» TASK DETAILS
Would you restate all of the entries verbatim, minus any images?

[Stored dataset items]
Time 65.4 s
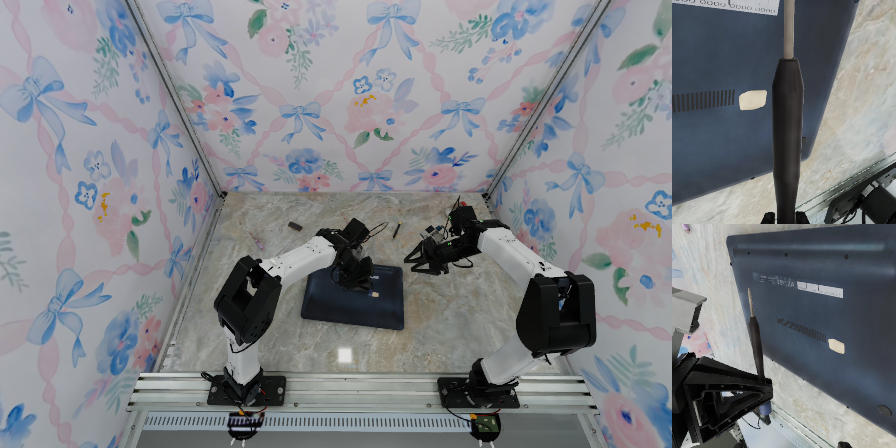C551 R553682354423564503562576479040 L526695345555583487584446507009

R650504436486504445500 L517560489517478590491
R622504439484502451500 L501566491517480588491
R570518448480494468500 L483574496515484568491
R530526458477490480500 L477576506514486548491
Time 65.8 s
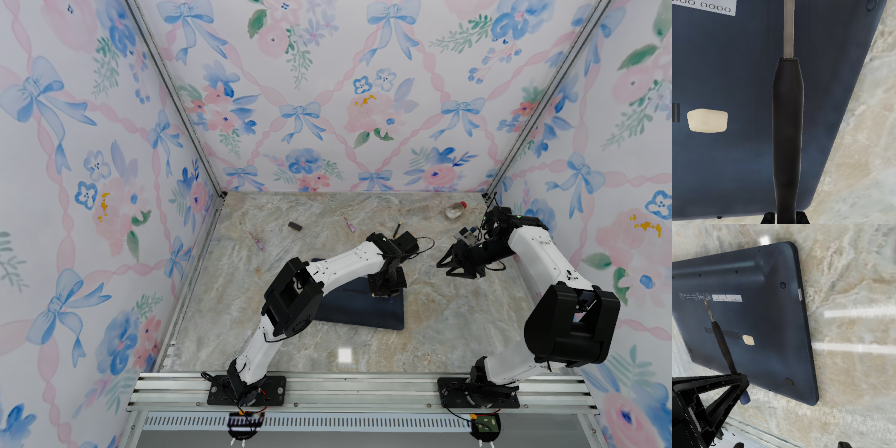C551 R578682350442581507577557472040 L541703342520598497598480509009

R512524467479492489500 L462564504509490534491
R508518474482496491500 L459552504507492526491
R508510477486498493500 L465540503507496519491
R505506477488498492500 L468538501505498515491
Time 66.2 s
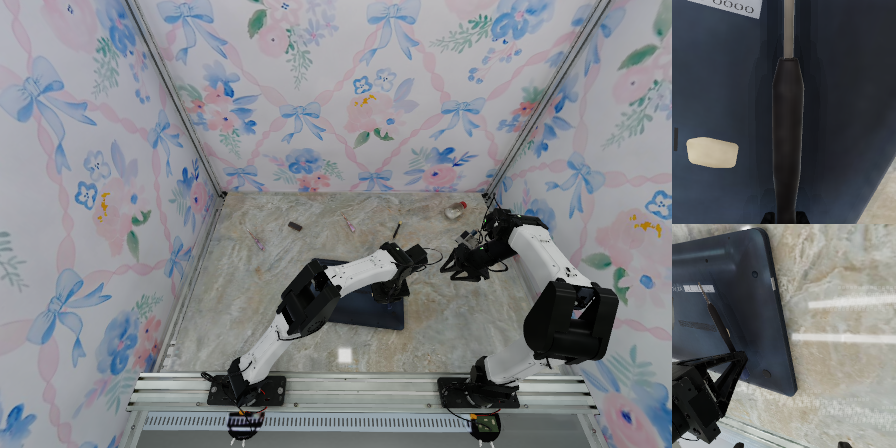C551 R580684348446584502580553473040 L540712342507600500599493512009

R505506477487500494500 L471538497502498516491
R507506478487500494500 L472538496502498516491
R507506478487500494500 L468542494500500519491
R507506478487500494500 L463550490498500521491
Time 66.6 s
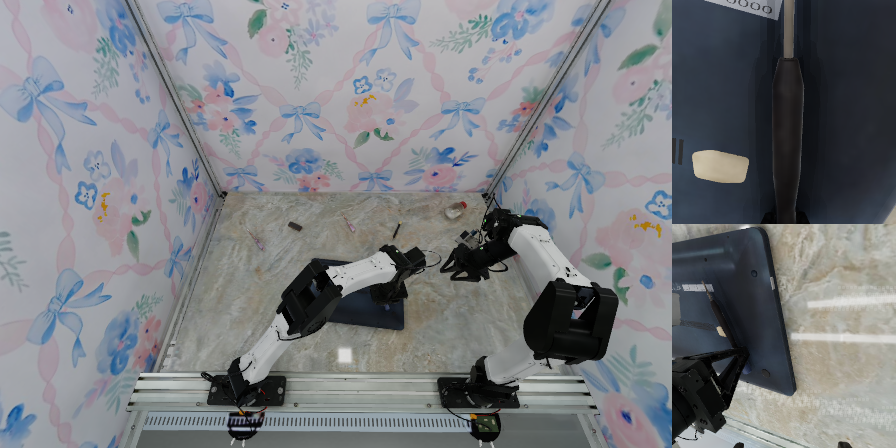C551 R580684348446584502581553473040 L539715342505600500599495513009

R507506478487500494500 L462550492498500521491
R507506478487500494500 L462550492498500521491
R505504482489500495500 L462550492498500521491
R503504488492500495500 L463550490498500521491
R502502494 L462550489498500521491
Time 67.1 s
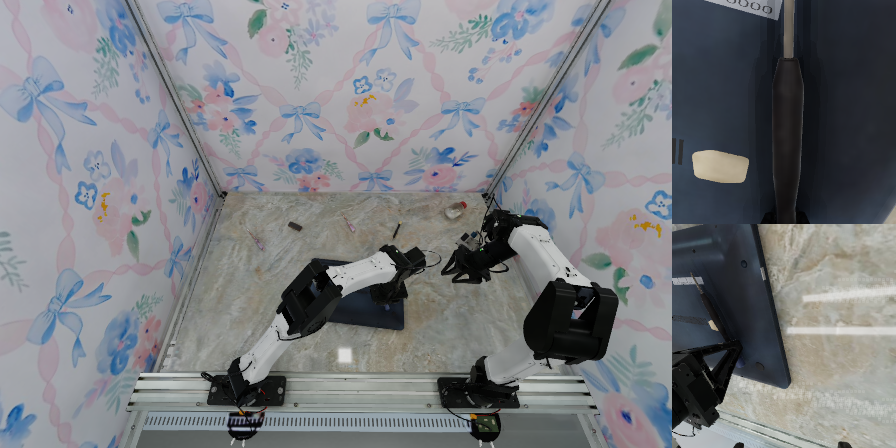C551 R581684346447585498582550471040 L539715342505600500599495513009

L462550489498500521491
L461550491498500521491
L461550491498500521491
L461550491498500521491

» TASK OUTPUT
Time 65.4 s
C551 R553682354423564503562576479040 L526695345555583487584446507009

R650504436486504445500 L517560489517478590491
R622504439484502451500 L501566491517480588491
R570518448480494468500 L483574496515484568491
R530526458477490480500 L477576506514486548491
Time 65.8 s
C551 R578682350442581507577557472040 L541703342520598497598480509009

R512524467479492489500 L462564504509490534491
R508518474482496491500 L459552504507492526491
R508510477486498493500 L465540503507496519491
R505506477488498492500 L468538501505498515491
Time 66.2 s
C551 R580684348446584502580553473040 L540712342507600500599493512009

R505506477487500494500 L471538497502498516491
R507506478487500494500 L472538496502498516491
R507506478487500494500 L468542494500500519491
R507506478487500494500 L463550490498500521491
Time 66.6 s
C551 R580684348446584502581553473040 L539715342505600500599495513009

R507506478487500494500 L462550492498500521491
R507506478487500494500 L462550492498500521491
R505504482489500495500 L462550492498500521491
R503504488492500495500 L463550490498500521491
R502502494 L462550489498500521491
Time 67.1 s
C551 R581684346447585498582550471040 L539715342505600500599495513009

L462550489498500521491
L461550491498500521491
L461550491498500521491
L461550491498500521491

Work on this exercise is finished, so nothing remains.